Michelle Landry, who holds the LNP’s most marginal federal seat, Capricornia, said she was “very supportive of the coal sector” and did “not think coal is a thing of the past”.

“Deb’s trying to do the best that she can for people, but I’m sticking up for my electorate, which means coal power. Coal is going to be around for a very long time to come,” she said.

Flynn MP Ken O’Dowd said the state’s energy mix should include new high-efficiency, low-emission coal power stations “supplying baseload, dispatchable, affordable, reliable power”.

GetUp! spokeswoman Ellen Roberts said Ms Frecklington was “on the right side of history” and her policy would lead to “good, secure jobs with a real future”.

“Queenslanders have been waiting far too long for a political leader to state the obvious — coal has no future, while Queensland’s abundant sun and wind will never run out,” she said.

Specific measures announced in Ms Frecklington’s speech included a second motorway connecting Brisbane to the Gold Coast, real-time monitoring of petrol prices and deregulating country electricity prices.

An LNP government would partner with business to deliver healthcare and refocus school curriculums on literacy, numeracy and language, she said. Every state school classroom would be fitted with air-conditioning at a cost of about $1.5 billion.

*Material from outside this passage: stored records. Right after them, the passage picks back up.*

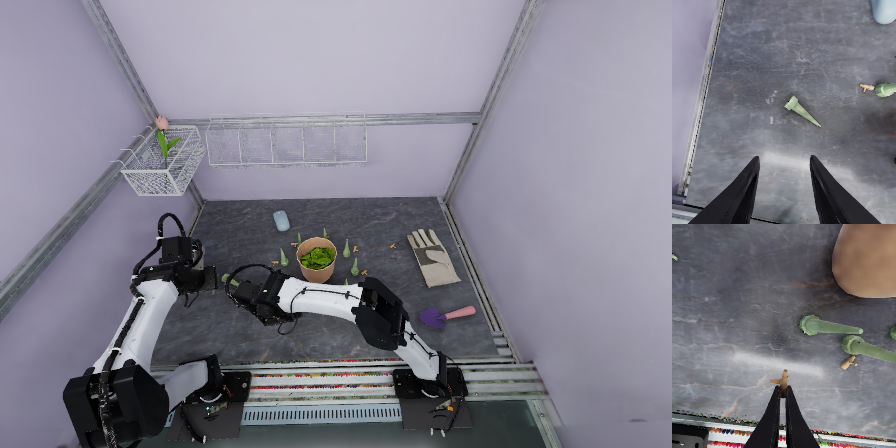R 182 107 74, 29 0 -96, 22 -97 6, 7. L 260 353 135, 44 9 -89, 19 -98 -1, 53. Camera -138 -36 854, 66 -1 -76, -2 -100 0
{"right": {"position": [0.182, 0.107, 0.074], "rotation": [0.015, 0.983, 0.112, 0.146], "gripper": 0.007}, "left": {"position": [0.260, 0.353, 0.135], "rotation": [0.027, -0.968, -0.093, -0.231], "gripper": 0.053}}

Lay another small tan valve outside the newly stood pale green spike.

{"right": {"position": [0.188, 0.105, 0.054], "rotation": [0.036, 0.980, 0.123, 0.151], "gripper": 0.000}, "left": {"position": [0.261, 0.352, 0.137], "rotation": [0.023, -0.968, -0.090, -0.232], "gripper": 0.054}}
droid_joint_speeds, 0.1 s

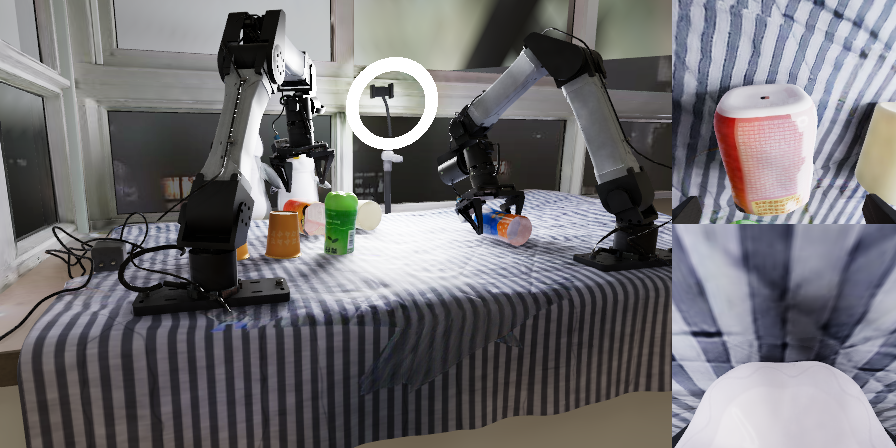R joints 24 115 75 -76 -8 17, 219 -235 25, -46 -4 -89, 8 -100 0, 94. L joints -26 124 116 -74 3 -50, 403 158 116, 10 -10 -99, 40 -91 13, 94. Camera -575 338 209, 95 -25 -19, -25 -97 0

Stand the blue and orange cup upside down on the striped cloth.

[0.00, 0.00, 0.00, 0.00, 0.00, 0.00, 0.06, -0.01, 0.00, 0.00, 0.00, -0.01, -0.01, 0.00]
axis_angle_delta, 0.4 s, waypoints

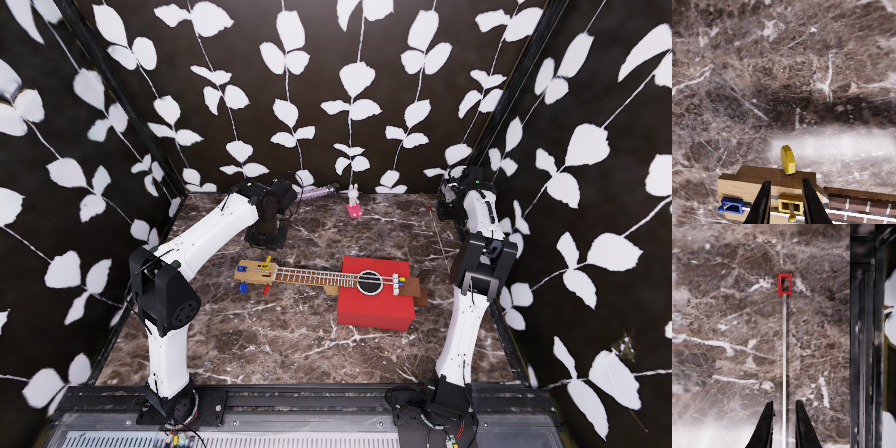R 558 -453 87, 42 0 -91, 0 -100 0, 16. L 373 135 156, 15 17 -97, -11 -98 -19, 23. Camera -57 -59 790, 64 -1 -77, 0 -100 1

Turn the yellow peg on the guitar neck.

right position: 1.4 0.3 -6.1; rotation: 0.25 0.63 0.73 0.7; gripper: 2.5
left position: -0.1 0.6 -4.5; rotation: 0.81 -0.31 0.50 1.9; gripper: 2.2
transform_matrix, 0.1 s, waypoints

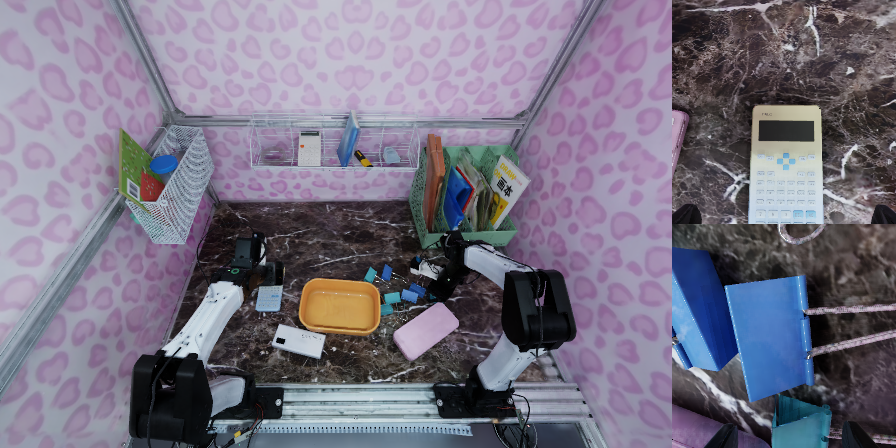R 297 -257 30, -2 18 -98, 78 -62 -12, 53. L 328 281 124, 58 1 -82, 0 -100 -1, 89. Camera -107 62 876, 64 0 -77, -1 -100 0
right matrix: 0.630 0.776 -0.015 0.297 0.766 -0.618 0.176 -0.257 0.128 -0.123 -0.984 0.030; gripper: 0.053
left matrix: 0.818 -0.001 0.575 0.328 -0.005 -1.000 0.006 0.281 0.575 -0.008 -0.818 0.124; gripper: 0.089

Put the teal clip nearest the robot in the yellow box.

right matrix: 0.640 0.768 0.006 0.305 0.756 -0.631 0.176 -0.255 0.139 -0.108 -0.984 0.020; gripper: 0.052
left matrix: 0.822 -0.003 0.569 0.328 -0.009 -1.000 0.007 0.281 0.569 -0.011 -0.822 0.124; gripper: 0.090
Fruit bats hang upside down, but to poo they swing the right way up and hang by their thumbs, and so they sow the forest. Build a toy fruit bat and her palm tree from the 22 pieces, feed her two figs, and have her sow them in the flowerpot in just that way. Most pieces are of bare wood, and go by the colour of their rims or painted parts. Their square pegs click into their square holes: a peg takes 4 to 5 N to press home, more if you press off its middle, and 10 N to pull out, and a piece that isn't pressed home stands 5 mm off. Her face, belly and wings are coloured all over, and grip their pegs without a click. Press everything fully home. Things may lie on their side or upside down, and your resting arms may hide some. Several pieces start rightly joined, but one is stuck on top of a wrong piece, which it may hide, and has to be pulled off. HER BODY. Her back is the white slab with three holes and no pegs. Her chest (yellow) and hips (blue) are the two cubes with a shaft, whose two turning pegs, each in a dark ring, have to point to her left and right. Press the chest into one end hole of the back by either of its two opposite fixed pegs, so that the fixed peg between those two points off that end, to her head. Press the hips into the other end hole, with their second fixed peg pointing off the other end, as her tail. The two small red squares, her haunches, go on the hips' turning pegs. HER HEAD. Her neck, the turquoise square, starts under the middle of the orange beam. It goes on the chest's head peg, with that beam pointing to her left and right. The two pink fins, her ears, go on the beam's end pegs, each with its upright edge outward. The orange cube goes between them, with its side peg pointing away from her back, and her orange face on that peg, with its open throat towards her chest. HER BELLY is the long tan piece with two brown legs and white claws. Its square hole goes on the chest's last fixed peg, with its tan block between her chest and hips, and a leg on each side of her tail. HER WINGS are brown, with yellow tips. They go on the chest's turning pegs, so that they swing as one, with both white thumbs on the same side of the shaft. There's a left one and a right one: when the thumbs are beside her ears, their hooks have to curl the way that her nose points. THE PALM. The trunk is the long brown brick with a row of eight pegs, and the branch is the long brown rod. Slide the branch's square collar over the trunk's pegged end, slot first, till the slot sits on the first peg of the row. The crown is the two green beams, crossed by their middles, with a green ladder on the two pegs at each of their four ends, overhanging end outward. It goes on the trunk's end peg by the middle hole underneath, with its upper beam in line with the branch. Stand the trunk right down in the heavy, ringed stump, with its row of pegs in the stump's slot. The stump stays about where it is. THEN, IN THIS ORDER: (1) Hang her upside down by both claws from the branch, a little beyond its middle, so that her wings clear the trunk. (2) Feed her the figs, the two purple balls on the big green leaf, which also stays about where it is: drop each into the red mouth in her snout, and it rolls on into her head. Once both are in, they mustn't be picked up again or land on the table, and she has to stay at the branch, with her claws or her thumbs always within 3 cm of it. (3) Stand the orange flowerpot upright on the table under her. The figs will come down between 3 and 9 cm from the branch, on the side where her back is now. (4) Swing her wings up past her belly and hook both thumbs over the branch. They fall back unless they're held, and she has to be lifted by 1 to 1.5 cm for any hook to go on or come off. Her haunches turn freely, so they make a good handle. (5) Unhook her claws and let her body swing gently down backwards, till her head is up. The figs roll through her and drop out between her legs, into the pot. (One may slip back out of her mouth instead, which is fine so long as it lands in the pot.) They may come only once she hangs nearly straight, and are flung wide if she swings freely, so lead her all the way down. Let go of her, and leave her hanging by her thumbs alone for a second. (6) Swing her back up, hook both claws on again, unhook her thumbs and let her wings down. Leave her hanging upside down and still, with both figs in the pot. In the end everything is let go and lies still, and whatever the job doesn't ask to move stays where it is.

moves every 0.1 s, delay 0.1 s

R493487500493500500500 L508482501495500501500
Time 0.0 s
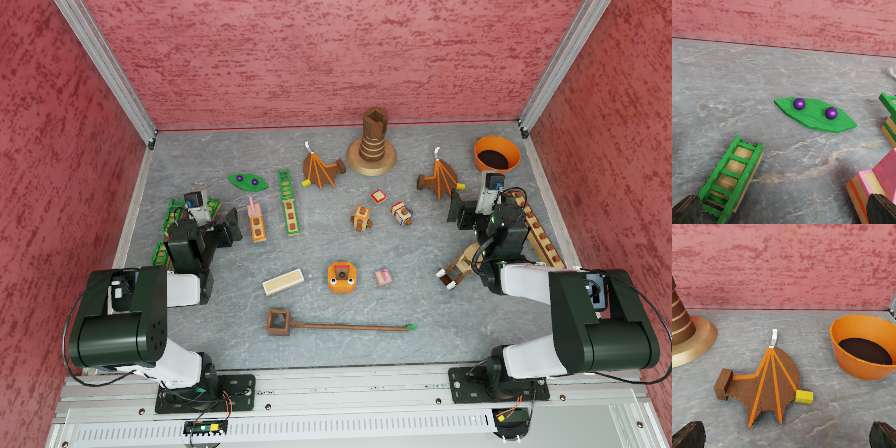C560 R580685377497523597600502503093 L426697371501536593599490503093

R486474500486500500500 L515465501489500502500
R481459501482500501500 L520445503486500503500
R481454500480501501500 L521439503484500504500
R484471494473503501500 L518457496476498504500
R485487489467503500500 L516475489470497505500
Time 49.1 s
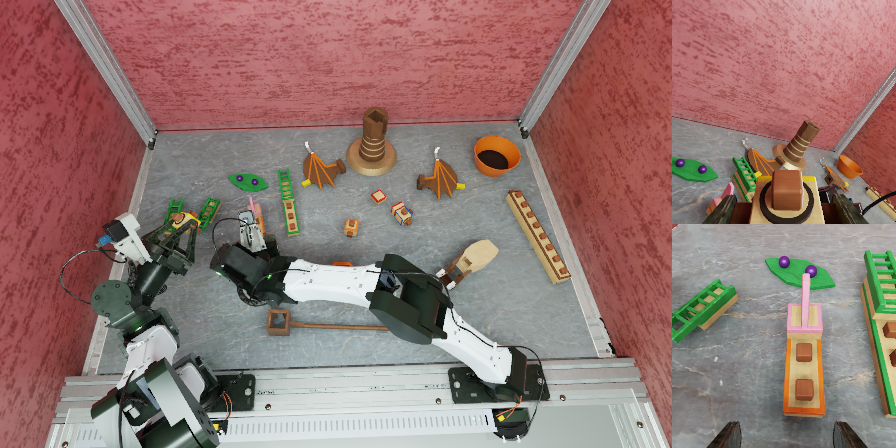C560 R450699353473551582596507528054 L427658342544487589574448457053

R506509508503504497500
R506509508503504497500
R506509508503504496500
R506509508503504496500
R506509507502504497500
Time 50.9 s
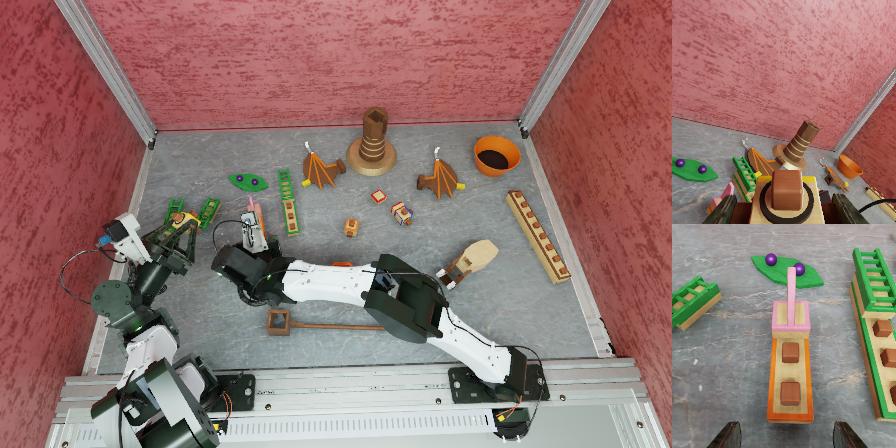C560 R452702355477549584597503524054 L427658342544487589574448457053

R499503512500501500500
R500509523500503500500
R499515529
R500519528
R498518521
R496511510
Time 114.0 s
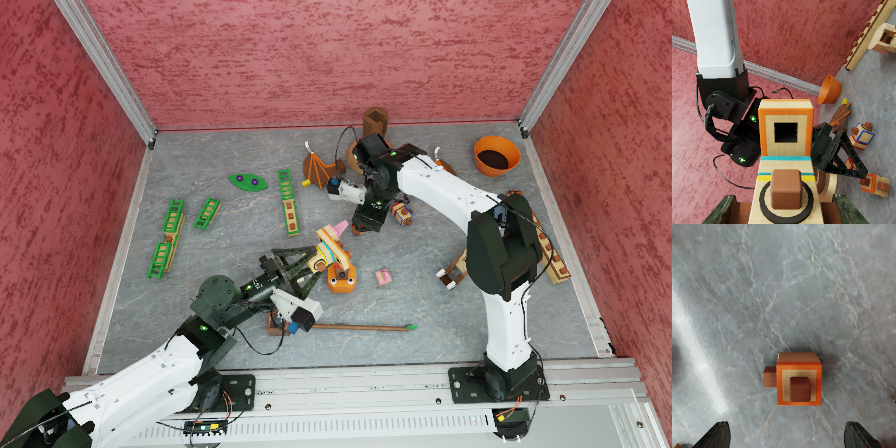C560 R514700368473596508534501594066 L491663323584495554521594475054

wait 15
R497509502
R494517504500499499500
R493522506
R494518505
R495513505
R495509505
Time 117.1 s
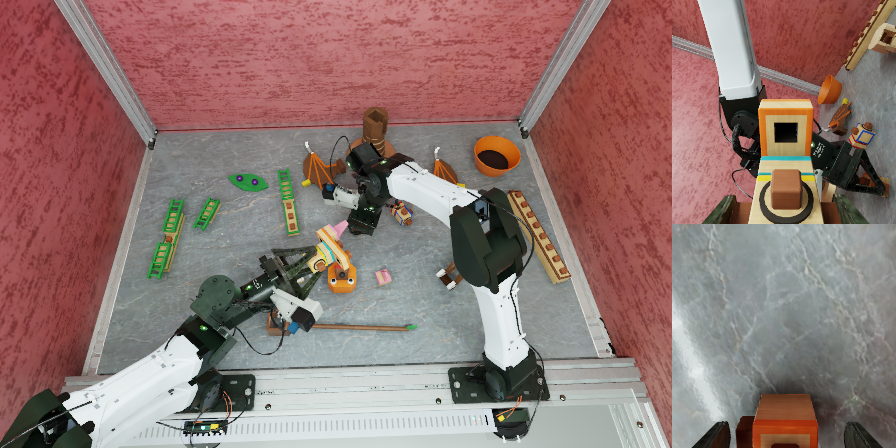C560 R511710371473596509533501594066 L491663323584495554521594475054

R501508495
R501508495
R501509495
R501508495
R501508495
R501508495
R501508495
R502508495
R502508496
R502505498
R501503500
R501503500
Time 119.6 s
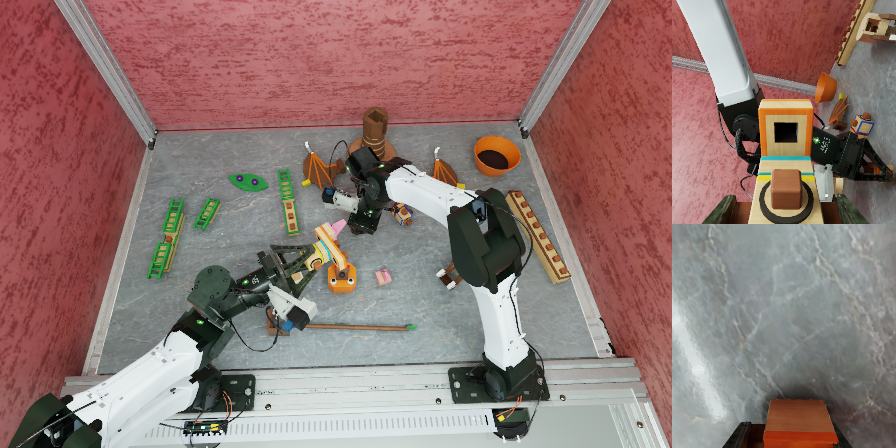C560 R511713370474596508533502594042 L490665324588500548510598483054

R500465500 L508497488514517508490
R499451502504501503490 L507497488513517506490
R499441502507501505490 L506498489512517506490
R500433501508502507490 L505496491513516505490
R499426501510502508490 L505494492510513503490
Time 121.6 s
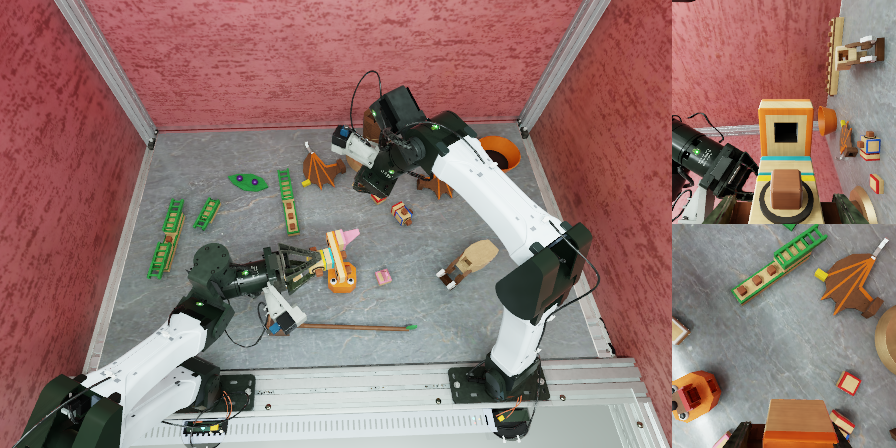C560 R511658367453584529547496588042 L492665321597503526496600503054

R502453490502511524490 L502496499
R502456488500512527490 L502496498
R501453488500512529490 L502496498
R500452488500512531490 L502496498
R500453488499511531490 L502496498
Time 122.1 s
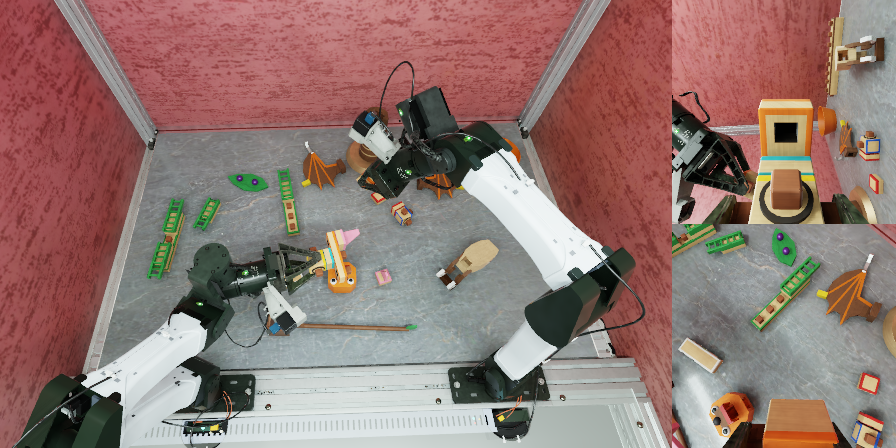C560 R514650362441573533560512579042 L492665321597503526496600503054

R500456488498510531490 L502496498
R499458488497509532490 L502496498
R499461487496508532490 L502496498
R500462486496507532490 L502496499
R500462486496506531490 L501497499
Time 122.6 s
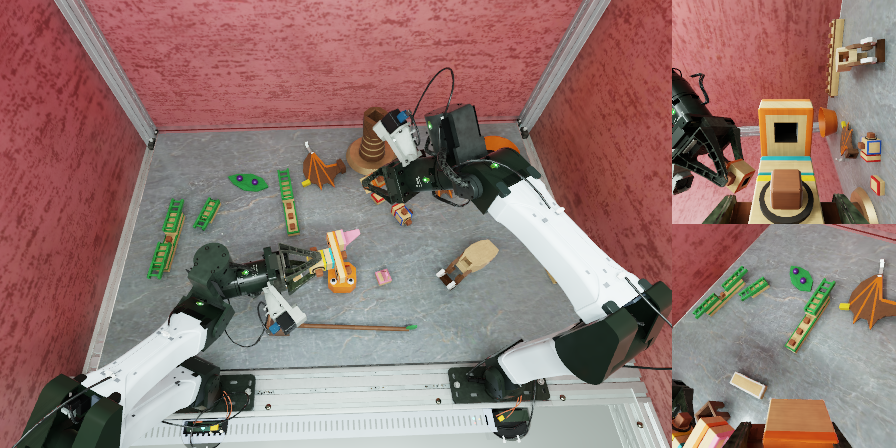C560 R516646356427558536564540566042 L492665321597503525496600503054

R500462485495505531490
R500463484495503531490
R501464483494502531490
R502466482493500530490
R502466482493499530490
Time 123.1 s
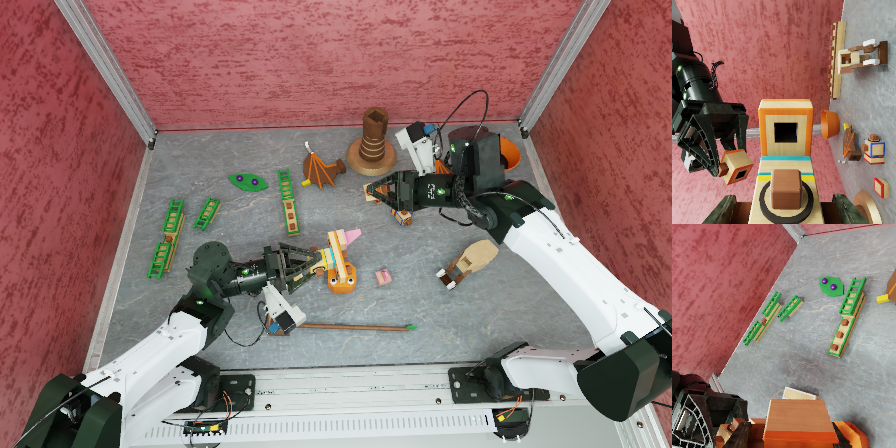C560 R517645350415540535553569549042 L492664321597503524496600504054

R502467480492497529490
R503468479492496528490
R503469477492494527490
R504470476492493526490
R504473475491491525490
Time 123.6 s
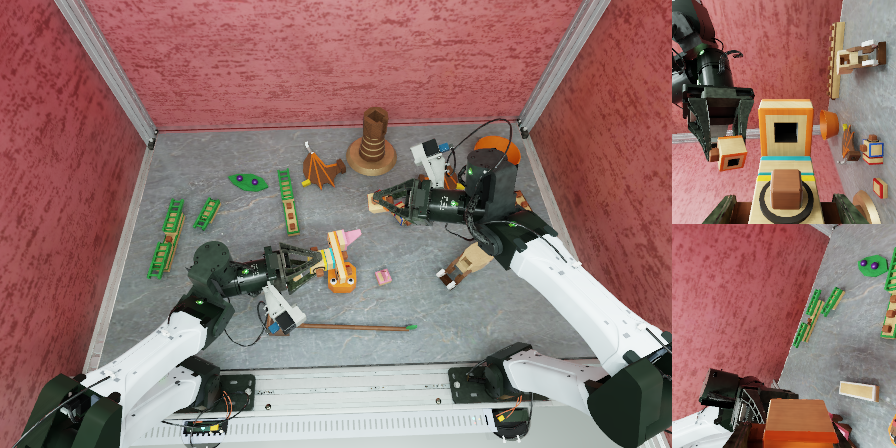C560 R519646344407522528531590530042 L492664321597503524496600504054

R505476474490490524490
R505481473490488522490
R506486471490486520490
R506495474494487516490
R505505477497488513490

Ms Frecklington pledged to stabilise and pay down debt without introducing any new taxes.

“Labor’s massive debt will cost Queenslanders $3.7bn a year in interest payments,” she said, noting public debt would exceed $83bn in 2020-21 amid increased spending on services and infrastructure.

“Our huge debt is not just a number. It takes billions away from schools, hospitals, infrastructure and policing. It leaves Queensland vulnerable to economic downturns and natural disasters.”